In 1710 the lands of Auldhouse became the property of Robert Sanders, printer and bookseller in Glasgow, as vassal to my Lord Pollok. Semple, in his history of Renfrewshire, says the house and lands came afterwards to Mr. John Wardrop, bailie of the regality of Glasgow; he was succeeded by his son Robert, who, in the year 1782, alienated the house and lands of Auldhouse to Jean Maxwell, sister of Sir James Maxwell of Nether Pollok.

This Robert Sanders of Auldhouse, 10th November, 1726, disponed to the Merchants' House of Glasgow a bond of one thousand merks, due by James Dunlop of Househill, to continue at interest until it amounted to two thousand merks, the interest of which, he directed, should be given as an apprentice fee to a poor boy, son of a burgess of the craft rank and freeman of his corporation, to be bound to any lawful calling of the craft rank. The deed is registered in the town court books of Glasgow 20th May, 1730.

On the 9th February, 1728, by another deed, he mortified to the Merchants' House the whole of his estate of Auldhouse, for the payment of one hundred pounds Scots yearly as a bursary at the College of Glasgow to a young man, a student of Divinity, for five years, and of one hundred merks as apprentice fees to poor boys, sons of honest poor burgesses merchants or tradesmen, to be bound to any lawful trade or calling within the city of Glasgow, the apprentice fee being payable year and day after admission. Subsequently he bequeathed the whole of his property to the Merchants' House for the better endowment of his mortification.

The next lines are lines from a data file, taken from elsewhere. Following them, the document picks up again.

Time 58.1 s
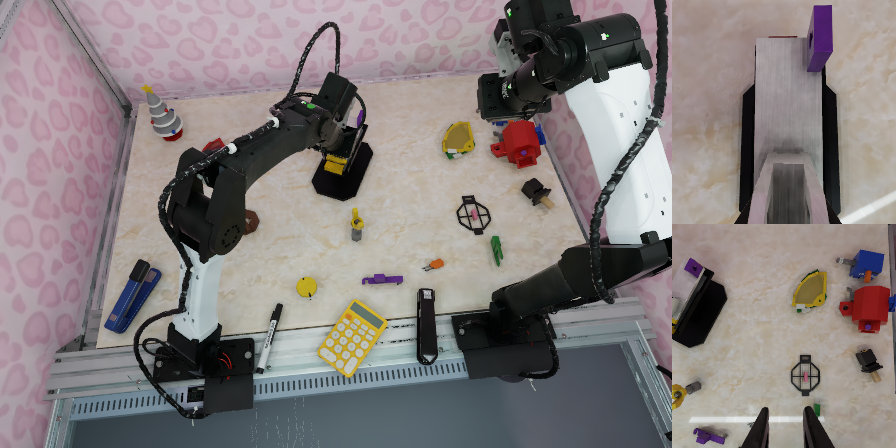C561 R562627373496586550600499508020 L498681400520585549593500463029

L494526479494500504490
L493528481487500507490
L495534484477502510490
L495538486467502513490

The Merchants' House, in the year 1744, sold about four acres of Nether Auldhouse to the Printfield Company of Pollokshaws (2) for the payment of an annual feu-duty, and in the following year they sold the remainder of the estate to the above-mentioned John Wardrop, a writer in Glasgow, for a sum in hand and a yearly feu-duty. Subsequently Wardrop's portion, which formed the greater part of the Auldhouse estate, was re-acquired by the Maxwells of Nether Pollok.

(1) Son of Elizabeth, one of the three sisters and heiress portioners of George and Thomas Hutcheson, the founders of Hutchesons' Hospital in Glasgow, who, on inheriting Auchingray, took the name of Hutcheson.

(2) This was the first regular printfield here, or, we suppose, in Scotland. Archibald Ingram (Provost 1762-3) was at the head of it, and John Glassford of Dugalston and others were partners.